Katastrophe

Ukrainischer Menschenrechtsbeauftragter erklärt Treffen, neue Vorwürfe tauchen auf, und ICC-Ankläger suspendiert

Ukrainischer Menschenrechtsbeauftragter erklärt Treffen, neue Vorwürfe tauchen auf, und ICC-Ankläger suspendiert

Der ukrainische Menschenrechtsbeauftragte Dmytro Lubinets erklärt sein Treffen mit der russischen Ombudsfrau. Neue Vorwürfe gegen Russland: Anwerbung Minderjähriger für Auftragsmorde. ICC-Ankläger suspendiert.

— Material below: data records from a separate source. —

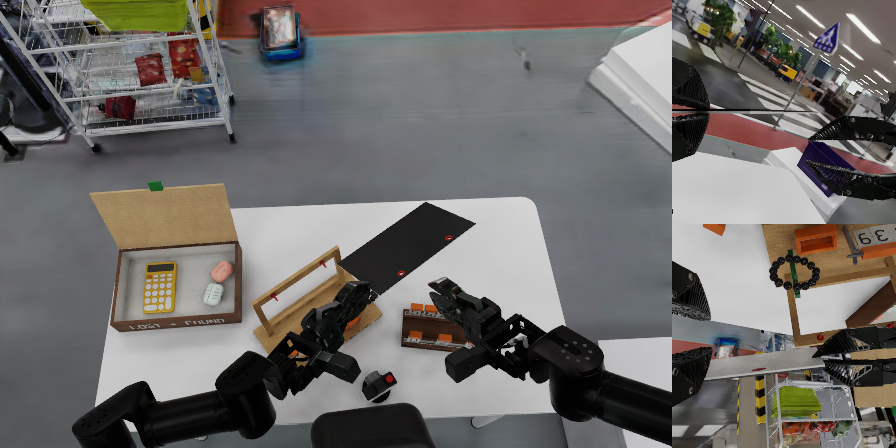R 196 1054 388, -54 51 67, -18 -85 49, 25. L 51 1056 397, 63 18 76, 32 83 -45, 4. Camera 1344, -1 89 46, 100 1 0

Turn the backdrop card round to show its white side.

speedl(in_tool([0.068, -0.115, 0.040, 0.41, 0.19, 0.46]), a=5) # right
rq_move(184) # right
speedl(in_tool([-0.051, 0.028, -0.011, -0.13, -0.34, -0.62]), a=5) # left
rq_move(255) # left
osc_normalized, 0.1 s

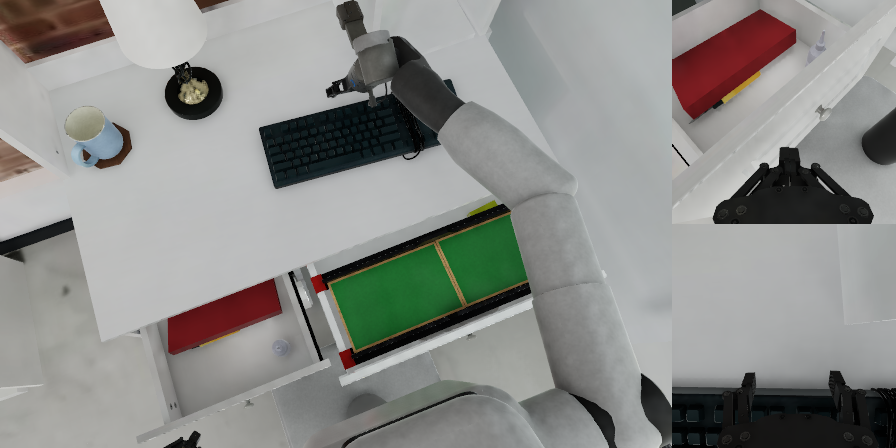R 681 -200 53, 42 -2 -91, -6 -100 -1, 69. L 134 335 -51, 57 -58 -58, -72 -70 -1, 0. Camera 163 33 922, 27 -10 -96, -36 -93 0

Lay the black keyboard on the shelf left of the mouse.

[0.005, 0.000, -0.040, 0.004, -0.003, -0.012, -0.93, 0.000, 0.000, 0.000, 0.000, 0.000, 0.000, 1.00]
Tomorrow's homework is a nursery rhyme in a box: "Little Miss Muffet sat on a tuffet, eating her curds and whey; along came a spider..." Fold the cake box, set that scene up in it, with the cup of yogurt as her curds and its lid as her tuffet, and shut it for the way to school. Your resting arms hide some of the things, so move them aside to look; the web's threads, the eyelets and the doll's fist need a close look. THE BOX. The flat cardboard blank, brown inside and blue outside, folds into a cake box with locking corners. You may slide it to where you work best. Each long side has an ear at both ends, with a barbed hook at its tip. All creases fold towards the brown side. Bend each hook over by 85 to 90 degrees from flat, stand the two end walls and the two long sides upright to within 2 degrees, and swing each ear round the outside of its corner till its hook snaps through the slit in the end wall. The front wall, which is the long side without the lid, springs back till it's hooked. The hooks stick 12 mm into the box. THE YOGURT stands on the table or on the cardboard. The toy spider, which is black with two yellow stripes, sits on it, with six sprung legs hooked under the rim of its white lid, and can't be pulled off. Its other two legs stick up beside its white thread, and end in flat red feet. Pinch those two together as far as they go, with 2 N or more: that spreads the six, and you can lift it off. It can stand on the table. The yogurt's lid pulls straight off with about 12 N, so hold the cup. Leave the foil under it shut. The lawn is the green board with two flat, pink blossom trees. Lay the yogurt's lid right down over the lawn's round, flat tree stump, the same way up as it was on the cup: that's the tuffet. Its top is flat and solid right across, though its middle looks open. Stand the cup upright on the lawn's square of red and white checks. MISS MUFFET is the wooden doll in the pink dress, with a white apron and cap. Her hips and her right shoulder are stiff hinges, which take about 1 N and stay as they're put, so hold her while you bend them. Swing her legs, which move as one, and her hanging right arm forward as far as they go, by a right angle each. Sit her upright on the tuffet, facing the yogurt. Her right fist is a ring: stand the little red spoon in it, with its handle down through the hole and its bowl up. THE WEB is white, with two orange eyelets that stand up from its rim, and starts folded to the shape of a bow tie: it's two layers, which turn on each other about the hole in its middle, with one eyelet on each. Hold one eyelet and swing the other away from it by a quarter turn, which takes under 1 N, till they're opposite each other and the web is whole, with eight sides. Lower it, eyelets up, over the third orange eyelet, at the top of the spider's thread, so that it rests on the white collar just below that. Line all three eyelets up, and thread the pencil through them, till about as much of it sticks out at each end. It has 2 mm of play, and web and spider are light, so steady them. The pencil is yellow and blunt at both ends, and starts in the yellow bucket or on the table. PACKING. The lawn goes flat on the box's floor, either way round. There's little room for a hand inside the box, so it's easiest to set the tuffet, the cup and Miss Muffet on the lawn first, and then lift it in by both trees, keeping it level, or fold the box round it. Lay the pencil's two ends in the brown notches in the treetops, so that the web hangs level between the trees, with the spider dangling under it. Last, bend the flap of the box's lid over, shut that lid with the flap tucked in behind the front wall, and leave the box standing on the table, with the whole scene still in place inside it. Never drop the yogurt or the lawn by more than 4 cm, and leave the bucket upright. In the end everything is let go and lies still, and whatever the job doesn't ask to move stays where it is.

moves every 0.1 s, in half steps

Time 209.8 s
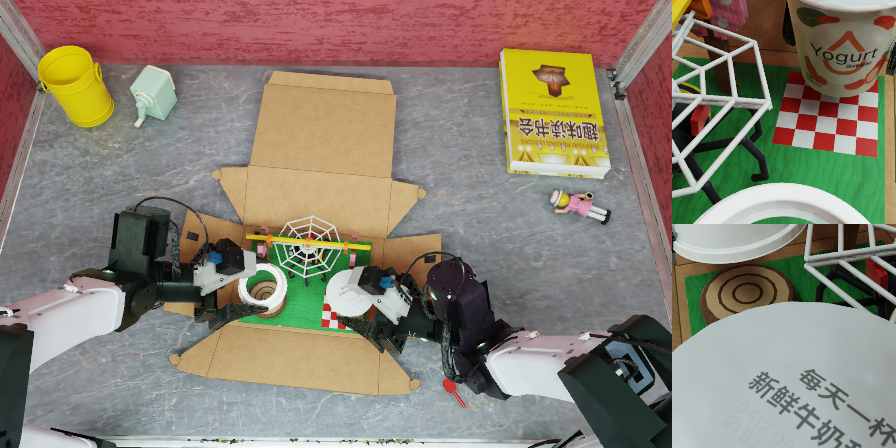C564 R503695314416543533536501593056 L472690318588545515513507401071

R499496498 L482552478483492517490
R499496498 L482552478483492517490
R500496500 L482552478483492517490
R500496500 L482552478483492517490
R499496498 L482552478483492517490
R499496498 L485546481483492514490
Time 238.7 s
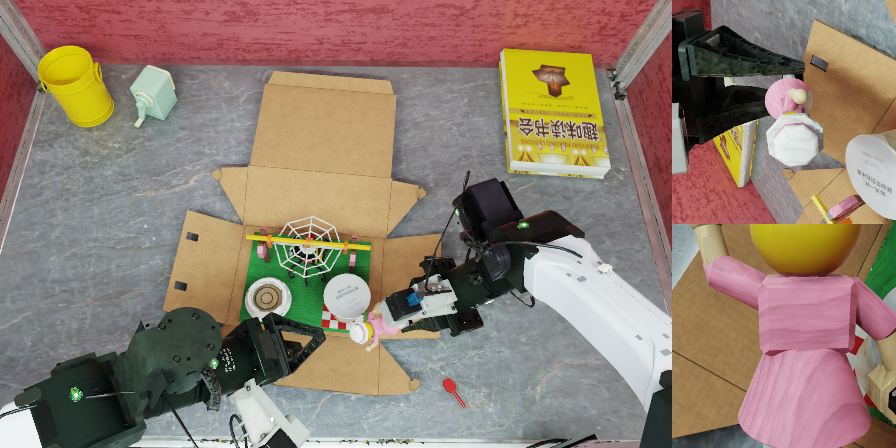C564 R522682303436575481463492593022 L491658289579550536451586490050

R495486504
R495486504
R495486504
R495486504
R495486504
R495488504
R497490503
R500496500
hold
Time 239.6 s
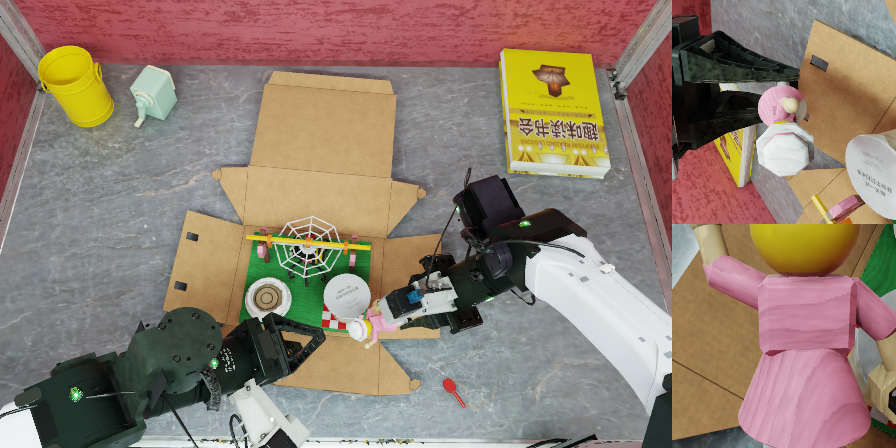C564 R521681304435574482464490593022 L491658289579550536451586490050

Der ukrainische Menschenrechtsbeauftragte Dmytro Lubinets erklärte, dass sein erstes Treffen mit der russischen Ombudsfrau Yana Lantratova darauf abzielte, einen Kontakt für "concrete results" herzustellen, und nicht, um über ihre angebliche Beteiligung an Kindesdeportationen zu sprechen. Separat dazu haben ukrainische Strafverfolgungsbehörden in diesem Jahr sechs Fälle dokumentiert, in denen russische Sonderdienste angeblich minderjährige Mädchen für Auftragsmorde an ukrainischen Militärangehörigen angeworben haben. Der Menschenrechtsexperte Boris Zakharov bekräftigte, dass die Freilassung von Gefangenen und zivilen Häftlingen vor Verhandlungen erfolgen sollte, und verwies auf einen kürzlichen Austausch, bei dem unter 186 repatriierten Ukrainern nur ein Zivilist war. In der Zwischenzeit wurde der Chefankläger des Internationalen Strafgerichtshofs, Karim Khan, bis zum Abschluss einer Untersuchung wegen Belästigung suspendiert – eine Entscheidung, die sein Anwaltsteam als "unlawful" bezeichnete. Es bestehen weiterhin Vorwürfe über die Beteiligung von Rosatom-Mitarbeitern an der Besetzung des Kernkraftwerks Tschernobyl, nach einem gemeldeten russischen Drohnenangriff auf eine Atommülllagerstätte in der Tschernobyl-Zone am 7. Juni 2026.